Adam Glaser Adam Glaser
Reply | Threaded
Open this post in threaded view
|

Re: Data storage - NAS servers

In reply to this post by Adam Glaser
*****
To join, leave or search the confocal microscopy listserv, go to:
http://lists.umn.edu/cgi-bin/wa?A0=confocalmicroscopy
Post images on http://www.imgur.com and include the link in your posting.
*****

Thanks everyone for your responses, this has been very helpful.  It sounds like there are many things to consider, especially if we are hoping to interact with the data while it is on the server - rather than just dump the data purely for long term storage.  Two scenarios we are considering are:

1. Record a dataset (0.5 - 1.5 TB in size) on our acquisition workstation (4x2TB RAID0 SSDs, equipped with 10G fiber, 256 GB RAM) -> post-process on this same workstation -> transfer final processed dataset (we use the HDF5-based Imaris format) to NAS server for storage.

- In this scenario, would it be feasible to open, visualize, and interact with this IMS file from 1 or 2 additional workstations via 10Gb with similar specs as the acquisition workstation while it sits on the NAS server?  And in terms of RAM, is the important factor in this scenario how much RAM the workstation has, or the NAS server has?

2. Record a dataset (0.5 - 1.5 TB in size) on our acquisition workstation (4x2TB RAID0 SSDs, equipped with 10G fiber, 256 GB RAM) -> transfer raw data to NAS server -> post-process data on the NAS server using a secondary workstation with similar specs to the acquisition workstation via 10Gb.

- Would this scheme be feasible, and again is the limiting factor for our post-processing the RAM/CPU on the NAS server or the RAM/CPU on the secondary workstation?

Based on everyone's input, we are considering the Synology 16 bay NAS RackStation RS4017xs+.  The specs include the 16 bays, 8 core processor, up to 8 GB (expandable to 64 GB) RAM, two 10 Gb fiber ports, and two additional PCIe 3.0 slots.  However, if we will not be able to interact with the data as planned while it is on the NAS server, we may just use AWS or on-campus options for simply storing and backing up the data.  What initially attracted us to the idea of an in-lab NAS server was the combination of storage + accessibility of our datasets.

Apologies if these are confusing or naive questions!

Thanks,
Adam
Mel Symeonides Mel Symeonides
Reply | Threaded
Open this post in threaded view
|

Re: Data storage - NAS servers

*****
To join, leave or search the confocal microscopy listserv, go to:
http://lists.umn.edu/cgi-bin/wa?A0=confocalmicroscopy
Post images on http://www.imgur.com and include the link in your posting.
*****

Hey Adam,

For option 1, if you're looking to do real-time 3D/4D visualization of
the data straight off the NAS, it will be very slow (I bet it's already
plenty slow even off your SSD RAID for very large volumes... imagine
about 10% of that speed off the NAS).

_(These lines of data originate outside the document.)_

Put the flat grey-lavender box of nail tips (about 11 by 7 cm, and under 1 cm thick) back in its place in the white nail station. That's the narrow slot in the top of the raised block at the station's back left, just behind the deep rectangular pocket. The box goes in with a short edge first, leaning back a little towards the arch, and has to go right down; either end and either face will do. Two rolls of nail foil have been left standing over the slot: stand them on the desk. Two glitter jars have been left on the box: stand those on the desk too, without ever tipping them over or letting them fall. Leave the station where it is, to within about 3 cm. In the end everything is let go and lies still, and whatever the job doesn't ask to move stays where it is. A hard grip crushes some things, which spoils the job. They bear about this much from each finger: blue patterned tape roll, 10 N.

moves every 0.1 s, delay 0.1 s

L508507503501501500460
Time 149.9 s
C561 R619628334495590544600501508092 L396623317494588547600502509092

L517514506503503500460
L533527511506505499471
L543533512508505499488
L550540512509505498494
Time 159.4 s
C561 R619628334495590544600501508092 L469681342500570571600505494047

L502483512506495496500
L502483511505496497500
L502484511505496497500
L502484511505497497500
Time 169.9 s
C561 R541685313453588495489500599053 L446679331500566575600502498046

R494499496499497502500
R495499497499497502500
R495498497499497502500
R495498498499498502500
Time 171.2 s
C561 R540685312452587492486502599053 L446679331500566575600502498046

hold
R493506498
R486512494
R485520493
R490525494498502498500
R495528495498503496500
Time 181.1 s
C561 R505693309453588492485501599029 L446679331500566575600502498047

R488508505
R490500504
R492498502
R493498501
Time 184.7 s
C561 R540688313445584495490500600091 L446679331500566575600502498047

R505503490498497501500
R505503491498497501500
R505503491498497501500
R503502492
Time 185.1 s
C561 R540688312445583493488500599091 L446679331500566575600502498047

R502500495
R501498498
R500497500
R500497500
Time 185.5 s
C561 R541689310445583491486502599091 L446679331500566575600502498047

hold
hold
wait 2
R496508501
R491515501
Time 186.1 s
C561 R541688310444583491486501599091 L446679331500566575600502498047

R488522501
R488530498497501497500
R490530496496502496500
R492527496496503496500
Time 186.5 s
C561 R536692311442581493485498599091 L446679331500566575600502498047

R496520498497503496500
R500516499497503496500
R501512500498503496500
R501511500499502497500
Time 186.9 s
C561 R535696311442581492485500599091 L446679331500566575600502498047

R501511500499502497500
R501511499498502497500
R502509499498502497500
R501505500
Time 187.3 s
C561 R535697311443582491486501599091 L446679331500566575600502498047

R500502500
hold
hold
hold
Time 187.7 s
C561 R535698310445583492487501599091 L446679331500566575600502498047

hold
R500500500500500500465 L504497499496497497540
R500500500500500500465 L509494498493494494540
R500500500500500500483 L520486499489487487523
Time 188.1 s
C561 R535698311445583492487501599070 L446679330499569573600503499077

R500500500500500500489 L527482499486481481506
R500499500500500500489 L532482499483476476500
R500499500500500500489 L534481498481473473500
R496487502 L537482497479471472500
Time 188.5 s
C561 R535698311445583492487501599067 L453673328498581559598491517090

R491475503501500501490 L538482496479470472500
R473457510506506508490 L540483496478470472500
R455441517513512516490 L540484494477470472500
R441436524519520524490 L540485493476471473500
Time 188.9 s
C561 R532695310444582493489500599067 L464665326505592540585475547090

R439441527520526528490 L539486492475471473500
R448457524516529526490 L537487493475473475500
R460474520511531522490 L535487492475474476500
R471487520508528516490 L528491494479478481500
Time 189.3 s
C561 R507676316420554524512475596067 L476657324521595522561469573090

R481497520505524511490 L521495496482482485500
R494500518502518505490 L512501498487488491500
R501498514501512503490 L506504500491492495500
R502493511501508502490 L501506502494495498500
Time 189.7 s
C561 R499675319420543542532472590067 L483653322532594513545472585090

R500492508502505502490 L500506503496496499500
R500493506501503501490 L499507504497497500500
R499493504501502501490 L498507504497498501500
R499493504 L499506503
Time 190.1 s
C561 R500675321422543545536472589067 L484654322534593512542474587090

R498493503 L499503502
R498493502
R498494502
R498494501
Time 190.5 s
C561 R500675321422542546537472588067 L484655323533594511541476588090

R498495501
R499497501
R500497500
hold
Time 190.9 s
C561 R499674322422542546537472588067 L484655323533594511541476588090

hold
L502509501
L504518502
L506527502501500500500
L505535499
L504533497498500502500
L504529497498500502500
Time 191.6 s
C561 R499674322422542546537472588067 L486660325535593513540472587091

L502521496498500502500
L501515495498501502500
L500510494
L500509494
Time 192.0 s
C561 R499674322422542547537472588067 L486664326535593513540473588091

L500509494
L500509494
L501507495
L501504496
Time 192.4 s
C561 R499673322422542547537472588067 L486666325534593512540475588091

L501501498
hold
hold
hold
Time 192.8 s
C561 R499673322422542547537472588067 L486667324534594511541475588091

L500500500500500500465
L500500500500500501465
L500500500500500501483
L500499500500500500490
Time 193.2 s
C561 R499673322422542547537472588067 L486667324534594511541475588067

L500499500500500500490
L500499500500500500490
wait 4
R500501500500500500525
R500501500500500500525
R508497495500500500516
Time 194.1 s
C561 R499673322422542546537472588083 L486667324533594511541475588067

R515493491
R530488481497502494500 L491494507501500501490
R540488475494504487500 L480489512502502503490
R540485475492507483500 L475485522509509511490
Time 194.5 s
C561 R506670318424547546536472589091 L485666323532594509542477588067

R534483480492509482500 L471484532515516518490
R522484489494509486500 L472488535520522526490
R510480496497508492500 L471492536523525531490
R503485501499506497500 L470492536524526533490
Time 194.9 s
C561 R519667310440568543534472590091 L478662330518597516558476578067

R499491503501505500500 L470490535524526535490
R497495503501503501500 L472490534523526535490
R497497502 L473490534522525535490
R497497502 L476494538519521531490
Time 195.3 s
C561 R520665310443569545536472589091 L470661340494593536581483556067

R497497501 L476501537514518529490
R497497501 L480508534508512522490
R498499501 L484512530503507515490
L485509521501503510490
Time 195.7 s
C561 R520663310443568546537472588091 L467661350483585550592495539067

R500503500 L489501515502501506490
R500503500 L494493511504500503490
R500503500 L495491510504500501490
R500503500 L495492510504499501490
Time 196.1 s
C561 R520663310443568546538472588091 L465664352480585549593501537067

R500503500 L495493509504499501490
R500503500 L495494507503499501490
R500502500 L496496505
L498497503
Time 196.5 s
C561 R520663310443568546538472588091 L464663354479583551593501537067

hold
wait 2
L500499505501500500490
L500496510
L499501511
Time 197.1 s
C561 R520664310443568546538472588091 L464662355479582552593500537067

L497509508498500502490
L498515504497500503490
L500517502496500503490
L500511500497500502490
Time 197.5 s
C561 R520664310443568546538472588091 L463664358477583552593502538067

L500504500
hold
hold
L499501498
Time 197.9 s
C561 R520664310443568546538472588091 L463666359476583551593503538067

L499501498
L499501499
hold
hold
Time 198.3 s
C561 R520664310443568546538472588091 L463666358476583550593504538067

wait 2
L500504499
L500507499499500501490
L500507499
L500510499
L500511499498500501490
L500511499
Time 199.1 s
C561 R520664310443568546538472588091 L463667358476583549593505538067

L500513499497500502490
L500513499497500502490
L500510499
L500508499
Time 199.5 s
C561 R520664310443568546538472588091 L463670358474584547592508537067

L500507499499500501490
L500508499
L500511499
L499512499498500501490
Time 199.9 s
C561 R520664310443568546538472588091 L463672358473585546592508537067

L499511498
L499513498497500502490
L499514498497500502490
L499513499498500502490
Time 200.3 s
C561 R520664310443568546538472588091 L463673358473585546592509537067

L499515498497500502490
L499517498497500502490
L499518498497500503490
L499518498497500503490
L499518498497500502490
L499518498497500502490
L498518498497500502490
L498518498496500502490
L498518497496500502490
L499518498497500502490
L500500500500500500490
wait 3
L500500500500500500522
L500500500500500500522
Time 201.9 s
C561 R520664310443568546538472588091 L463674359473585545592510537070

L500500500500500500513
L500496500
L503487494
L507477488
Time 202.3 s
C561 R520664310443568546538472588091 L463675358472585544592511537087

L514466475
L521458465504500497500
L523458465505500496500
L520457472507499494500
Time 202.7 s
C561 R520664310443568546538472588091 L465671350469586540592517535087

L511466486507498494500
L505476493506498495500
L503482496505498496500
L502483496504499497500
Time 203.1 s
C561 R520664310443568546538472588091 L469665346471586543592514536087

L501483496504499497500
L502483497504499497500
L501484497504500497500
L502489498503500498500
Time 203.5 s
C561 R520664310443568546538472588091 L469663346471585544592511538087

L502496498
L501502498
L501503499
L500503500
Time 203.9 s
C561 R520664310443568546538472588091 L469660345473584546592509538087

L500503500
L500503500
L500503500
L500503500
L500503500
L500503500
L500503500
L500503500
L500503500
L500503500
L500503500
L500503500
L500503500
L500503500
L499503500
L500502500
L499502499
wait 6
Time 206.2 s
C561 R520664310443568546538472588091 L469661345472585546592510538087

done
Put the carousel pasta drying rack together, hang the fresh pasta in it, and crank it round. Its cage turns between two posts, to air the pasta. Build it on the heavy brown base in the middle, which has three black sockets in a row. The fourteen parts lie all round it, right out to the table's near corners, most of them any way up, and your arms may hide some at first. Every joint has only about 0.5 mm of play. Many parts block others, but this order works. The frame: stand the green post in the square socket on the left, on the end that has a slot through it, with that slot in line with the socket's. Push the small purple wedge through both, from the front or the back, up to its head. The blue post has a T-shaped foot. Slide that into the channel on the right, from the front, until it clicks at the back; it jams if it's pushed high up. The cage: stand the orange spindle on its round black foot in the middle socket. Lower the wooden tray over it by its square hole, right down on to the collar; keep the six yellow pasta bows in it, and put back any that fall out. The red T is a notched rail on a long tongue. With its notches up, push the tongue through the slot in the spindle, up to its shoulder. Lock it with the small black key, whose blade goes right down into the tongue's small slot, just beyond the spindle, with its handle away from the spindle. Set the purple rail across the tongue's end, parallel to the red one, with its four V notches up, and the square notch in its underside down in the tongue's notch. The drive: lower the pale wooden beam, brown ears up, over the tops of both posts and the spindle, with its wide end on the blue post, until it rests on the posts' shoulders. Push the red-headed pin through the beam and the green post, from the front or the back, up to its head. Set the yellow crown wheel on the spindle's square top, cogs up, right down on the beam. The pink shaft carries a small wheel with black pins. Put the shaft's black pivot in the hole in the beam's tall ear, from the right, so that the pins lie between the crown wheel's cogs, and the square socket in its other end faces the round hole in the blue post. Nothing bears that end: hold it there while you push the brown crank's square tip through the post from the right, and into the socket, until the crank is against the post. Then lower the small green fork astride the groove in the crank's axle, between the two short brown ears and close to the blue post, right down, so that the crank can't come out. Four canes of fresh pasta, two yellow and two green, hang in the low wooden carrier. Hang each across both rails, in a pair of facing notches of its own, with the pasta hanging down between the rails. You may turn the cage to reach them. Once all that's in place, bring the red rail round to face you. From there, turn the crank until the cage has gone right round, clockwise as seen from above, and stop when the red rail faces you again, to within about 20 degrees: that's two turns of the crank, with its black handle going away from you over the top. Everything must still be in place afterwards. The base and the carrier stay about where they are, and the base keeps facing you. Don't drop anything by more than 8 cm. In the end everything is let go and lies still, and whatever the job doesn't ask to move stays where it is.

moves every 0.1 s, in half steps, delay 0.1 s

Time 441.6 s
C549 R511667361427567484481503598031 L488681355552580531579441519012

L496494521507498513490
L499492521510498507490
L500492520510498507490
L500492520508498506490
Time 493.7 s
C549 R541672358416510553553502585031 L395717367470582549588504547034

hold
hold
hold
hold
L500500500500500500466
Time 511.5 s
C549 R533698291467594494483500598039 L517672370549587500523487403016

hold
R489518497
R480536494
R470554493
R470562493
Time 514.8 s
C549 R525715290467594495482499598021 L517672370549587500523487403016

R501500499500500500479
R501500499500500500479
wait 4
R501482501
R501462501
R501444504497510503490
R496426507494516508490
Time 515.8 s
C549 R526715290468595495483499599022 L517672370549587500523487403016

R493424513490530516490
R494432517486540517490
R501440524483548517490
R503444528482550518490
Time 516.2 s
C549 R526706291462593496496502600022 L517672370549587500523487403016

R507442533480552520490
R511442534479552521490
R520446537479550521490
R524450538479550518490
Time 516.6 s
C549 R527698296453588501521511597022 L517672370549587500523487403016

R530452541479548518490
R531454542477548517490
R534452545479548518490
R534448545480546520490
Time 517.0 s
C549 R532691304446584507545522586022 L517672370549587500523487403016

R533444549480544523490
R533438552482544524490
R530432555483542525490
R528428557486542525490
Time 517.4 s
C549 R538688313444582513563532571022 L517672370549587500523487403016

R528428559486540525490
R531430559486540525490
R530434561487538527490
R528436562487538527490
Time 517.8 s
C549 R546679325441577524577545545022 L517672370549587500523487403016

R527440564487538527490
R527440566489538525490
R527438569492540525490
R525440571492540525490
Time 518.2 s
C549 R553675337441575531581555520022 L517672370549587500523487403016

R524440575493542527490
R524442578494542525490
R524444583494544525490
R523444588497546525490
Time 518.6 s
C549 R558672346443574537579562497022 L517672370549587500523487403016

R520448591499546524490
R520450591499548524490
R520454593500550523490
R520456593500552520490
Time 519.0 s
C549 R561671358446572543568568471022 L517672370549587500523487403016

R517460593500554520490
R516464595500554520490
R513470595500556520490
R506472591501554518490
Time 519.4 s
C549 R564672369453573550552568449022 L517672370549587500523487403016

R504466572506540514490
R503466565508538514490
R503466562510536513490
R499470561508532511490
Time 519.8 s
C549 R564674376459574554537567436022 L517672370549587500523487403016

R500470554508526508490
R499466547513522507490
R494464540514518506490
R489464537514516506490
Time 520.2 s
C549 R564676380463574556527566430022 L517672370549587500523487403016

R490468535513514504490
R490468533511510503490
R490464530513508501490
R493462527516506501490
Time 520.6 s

The bottleneck here will be the
speed of the HDD array on the NAS, which is in turn related to the drive
interface (in the case of that Synology NAS, it's SATA, which is the
slowest) as well as the CPU and RAM of the NAS.

Your workstation is plenty powerful for any NAS and will never be the
bottleneck, and the 10GbE interface will not be maxed out unless your
NAS is loaded with SSDs. You will see better performance if the drives
on the NAS are connected via SAS (which the NAS would specifically have
to support), which run full-duplex (simultaneous read-write streams) and
spin at much higher speeds (10K or 15K RPM vs. 7.2K RPM for most SATA
drives), but honestly at that point I would maybe just go with SSDs
(we're talking huge cost increases at this point either way). You will
most likely see some performance gains in real-world operations with a
cheap/slow SATA HDD array by increasing the RAM on the NAS (the more the
better), and using those PCIe slots for NVME SSD caching.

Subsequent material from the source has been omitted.